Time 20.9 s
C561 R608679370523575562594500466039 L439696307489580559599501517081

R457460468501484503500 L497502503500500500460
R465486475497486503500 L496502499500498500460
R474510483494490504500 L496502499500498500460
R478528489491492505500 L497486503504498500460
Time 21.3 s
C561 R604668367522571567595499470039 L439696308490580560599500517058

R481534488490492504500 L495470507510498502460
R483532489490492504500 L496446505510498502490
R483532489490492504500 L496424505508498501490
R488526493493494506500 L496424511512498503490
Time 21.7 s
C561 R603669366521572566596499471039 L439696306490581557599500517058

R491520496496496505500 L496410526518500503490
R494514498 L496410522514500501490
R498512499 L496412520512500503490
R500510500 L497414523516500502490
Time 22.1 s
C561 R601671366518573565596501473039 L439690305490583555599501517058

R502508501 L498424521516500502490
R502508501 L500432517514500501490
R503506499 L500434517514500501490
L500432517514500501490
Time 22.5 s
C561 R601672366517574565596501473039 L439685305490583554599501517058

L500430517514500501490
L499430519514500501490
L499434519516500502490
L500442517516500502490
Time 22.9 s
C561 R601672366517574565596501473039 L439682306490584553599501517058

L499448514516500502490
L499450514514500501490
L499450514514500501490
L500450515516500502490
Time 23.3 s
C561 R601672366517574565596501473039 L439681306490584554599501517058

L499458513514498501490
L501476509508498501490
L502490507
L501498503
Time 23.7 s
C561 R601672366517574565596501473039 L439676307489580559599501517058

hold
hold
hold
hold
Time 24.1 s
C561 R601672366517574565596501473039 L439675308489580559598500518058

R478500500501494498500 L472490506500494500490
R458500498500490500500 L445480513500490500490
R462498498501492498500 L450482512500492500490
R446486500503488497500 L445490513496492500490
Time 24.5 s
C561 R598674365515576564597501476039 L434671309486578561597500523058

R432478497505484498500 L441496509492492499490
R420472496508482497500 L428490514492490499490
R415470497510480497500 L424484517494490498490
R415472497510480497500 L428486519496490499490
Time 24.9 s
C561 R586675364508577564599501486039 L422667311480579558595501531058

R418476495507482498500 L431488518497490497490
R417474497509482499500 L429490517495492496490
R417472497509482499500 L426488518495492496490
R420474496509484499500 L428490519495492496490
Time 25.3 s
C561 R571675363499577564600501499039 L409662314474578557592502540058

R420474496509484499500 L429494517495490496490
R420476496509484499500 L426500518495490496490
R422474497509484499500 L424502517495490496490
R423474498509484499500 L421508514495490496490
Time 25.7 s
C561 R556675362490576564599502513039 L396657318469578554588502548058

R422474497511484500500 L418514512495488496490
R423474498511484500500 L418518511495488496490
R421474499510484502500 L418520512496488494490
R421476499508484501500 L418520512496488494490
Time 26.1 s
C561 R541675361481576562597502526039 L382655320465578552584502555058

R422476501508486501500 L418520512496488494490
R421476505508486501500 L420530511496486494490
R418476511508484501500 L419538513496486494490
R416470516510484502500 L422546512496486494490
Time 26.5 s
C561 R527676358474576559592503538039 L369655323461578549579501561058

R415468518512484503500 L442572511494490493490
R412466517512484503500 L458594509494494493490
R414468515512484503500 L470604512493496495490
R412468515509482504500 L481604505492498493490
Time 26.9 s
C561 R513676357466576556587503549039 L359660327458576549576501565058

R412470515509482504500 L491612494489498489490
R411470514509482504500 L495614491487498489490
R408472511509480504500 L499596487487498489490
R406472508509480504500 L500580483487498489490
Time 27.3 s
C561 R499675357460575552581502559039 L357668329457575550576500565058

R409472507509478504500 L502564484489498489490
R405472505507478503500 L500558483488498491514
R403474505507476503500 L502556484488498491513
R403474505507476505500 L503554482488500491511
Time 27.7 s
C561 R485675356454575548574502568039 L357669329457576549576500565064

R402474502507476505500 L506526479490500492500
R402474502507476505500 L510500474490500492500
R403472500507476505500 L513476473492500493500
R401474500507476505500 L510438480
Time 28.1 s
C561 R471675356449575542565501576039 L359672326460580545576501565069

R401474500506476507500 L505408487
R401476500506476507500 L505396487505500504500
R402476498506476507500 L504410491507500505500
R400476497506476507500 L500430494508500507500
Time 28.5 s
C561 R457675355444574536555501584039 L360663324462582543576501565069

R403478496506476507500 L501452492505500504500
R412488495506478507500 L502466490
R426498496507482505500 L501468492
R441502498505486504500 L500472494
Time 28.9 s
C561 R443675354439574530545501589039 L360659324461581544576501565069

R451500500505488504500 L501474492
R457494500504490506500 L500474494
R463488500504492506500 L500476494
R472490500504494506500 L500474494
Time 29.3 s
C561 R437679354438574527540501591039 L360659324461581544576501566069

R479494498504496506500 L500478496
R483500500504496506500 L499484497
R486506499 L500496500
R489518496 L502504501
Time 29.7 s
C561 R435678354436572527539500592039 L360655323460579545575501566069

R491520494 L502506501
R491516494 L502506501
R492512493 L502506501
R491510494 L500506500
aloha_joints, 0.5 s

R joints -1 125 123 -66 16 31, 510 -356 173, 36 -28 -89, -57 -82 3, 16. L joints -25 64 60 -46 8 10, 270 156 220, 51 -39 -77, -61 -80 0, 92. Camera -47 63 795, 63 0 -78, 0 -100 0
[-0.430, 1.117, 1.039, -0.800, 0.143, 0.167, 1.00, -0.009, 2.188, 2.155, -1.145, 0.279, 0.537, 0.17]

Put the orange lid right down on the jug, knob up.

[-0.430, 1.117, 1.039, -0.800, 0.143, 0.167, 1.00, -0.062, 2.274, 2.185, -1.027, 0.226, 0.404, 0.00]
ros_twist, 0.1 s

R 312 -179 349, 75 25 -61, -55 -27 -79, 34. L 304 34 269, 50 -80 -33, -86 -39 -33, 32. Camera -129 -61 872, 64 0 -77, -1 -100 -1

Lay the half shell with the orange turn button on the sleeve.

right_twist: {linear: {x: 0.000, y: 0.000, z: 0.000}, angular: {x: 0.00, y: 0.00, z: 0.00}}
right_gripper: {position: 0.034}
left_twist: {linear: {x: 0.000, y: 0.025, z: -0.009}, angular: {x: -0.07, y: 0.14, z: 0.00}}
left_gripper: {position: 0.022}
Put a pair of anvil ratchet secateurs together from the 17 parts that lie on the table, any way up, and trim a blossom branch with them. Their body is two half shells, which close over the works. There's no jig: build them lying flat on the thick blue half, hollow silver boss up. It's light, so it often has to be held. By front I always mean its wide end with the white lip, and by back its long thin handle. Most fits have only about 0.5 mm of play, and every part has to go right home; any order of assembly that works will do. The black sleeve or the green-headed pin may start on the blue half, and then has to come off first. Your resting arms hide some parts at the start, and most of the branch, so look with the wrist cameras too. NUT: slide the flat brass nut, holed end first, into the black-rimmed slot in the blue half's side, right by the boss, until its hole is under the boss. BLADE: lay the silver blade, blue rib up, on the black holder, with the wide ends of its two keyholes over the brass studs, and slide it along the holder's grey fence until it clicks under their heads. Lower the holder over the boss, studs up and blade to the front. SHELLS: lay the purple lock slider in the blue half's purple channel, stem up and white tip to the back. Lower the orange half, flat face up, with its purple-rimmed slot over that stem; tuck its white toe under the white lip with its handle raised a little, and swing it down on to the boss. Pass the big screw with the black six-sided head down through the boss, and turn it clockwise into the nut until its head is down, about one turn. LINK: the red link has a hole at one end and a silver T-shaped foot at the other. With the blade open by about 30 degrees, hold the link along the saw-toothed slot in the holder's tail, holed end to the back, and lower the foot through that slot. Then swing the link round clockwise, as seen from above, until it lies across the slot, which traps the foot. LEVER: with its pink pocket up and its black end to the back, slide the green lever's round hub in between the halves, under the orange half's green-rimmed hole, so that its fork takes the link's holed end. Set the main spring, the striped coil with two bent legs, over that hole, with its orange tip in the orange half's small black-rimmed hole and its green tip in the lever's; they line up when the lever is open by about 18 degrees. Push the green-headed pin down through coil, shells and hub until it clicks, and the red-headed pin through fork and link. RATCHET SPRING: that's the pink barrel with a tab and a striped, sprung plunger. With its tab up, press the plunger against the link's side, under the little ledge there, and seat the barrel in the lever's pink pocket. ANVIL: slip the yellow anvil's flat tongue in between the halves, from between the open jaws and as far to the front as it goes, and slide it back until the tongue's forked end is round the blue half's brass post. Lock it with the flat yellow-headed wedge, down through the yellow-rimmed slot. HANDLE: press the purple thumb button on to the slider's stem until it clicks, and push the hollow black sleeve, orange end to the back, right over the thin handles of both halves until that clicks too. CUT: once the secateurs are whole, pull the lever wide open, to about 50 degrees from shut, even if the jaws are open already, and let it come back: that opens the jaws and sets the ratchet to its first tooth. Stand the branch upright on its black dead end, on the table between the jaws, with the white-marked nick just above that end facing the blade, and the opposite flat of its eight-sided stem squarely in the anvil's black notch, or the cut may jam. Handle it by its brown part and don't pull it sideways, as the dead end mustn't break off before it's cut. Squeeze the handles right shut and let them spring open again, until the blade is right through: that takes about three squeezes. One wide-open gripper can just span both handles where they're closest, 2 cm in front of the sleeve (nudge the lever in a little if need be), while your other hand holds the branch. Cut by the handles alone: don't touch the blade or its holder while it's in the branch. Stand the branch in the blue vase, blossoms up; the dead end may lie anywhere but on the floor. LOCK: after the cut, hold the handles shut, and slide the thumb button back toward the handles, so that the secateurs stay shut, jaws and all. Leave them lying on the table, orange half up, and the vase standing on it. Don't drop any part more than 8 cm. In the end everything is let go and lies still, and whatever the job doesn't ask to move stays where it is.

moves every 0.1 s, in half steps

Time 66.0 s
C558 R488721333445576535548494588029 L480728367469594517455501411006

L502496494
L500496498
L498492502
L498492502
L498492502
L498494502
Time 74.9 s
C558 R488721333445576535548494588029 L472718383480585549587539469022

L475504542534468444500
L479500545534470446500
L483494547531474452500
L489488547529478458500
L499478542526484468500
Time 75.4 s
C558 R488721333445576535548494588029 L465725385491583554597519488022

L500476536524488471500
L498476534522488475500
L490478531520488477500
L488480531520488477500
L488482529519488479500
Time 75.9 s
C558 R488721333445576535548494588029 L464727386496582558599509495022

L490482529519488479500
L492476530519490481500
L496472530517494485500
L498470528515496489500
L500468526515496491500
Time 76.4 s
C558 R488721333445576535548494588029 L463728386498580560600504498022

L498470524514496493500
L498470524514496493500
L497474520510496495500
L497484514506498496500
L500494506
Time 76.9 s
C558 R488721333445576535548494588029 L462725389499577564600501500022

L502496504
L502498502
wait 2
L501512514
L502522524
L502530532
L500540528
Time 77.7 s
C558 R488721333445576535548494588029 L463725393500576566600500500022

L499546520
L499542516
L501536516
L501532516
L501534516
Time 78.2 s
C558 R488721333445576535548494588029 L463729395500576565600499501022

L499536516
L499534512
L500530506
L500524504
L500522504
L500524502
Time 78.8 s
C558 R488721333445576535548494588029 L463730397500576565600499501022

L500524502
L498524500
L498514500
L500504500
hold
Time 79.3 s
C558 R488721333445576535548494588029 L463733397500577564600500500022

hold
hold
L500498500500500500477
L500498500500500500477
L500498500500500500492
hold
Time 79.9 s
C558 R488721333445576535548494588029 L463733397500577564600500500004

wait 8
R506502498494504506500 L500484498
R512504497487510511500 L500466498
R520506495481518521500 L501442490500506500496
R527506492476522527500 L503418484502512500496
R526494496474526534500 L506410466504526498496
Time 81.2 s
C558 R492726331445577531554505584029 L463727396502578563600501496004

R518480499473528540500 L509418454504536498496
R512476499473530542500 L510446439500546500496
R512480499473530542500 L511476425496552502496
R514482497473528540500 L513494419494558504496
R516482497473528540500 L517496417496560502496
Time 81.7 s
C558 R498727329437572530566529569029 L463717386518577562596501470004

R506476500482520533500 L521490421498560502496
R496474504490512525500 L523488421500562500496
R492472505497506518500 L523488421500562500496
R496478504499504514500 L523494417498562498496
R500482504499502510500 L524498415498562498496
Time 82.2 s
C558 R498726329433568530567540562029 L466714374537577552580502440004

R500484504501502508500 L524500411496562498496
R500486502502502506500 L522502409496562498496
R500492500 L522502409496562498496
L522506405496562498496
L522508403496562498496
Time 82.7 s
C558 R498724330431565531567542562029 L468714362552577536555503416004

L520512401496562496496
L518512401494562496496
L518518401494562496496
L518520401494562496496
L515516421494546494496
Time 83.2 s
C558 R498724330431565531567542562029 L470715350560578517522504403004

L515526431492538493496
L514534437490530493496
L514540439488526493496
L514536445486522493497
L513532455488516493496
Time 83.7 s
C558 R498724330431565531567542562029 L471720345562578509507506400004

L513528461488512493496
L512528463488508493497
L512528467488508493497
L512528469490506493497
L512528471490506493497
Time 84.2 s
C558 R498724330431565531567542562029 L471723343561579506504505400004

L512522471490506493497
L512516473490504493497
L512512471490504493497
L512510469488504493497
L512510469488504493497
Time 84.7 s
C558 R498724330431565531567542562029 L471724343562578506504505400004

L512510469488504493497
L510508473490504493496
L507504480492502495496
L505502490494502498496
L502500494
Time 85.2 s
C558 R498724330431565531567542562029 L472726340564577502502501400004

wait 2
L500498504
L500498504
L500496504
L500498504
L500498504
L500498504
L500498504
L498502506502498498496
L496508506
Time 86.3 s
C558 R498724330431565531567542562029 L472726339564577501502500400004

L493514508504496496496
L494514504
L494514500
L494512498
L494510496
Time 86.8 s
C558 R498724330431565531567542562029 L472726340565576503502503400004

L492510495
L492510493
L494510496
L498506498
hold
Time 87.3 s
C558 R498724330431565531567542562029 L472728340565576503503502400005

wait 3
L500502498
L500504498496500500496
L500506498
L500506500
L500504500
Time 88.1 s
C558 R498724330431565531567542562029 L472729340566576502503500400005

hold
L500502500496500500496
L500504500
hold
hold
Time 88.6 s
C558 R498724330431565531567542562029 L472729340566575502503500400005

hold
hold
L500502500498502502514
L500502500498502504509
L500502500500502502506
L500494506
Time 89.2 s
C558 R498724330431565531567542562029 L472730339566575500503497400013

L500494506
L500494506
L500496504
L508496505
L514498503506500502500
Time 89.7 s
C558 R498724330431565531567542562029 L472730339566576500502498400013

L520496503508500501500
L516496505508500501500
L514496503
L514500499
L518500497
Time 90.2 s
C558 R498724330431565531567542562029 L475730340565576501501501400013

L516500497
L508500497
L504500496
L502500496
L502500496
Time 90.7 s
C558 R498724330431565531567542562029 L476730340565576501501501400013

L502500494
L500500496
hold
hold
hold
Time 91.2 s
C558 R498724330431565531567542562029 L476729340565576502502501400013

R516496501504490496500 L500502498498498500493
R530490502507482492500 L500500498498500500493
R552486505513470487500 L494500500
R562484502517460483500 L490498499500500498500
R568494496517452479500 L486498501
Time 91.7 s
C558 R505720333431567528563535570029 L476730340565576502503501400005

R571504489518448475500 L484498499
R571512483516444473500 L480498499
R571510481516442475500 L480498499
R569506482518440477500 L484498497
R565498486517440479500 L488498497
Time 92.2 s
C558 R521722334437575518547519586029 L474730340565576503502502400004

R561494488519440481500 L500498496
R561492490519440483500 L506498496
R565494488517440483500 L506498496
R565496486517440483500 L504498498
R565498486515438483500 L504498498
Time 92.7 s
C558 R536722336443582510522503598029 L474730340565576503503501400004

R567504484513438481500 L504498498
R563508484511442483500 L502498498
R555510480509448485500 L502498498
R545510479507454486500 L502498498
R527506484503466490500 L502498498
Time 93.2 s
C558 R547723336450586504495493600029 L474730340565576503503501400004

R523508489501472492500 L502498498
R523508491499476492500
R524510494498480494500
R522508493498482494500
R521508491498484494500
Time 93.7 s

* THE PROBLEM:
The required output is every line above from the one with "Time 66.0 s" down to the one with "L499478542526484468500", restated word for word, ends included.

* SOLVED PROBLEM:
Time 66.0 s
C558 R488721333445576535548494588029 L480728367469594517455501411006

L502496494
L500496498
L498492502
L498492502
L498492502
L498494502
Time 74.9 s
C558 R488721333445576535548494588029 L472718383480585549587539469022

L475504542534468444500
L479500545534470446500
L483494547531474452500
L489488547529478458500
L499478542526484468500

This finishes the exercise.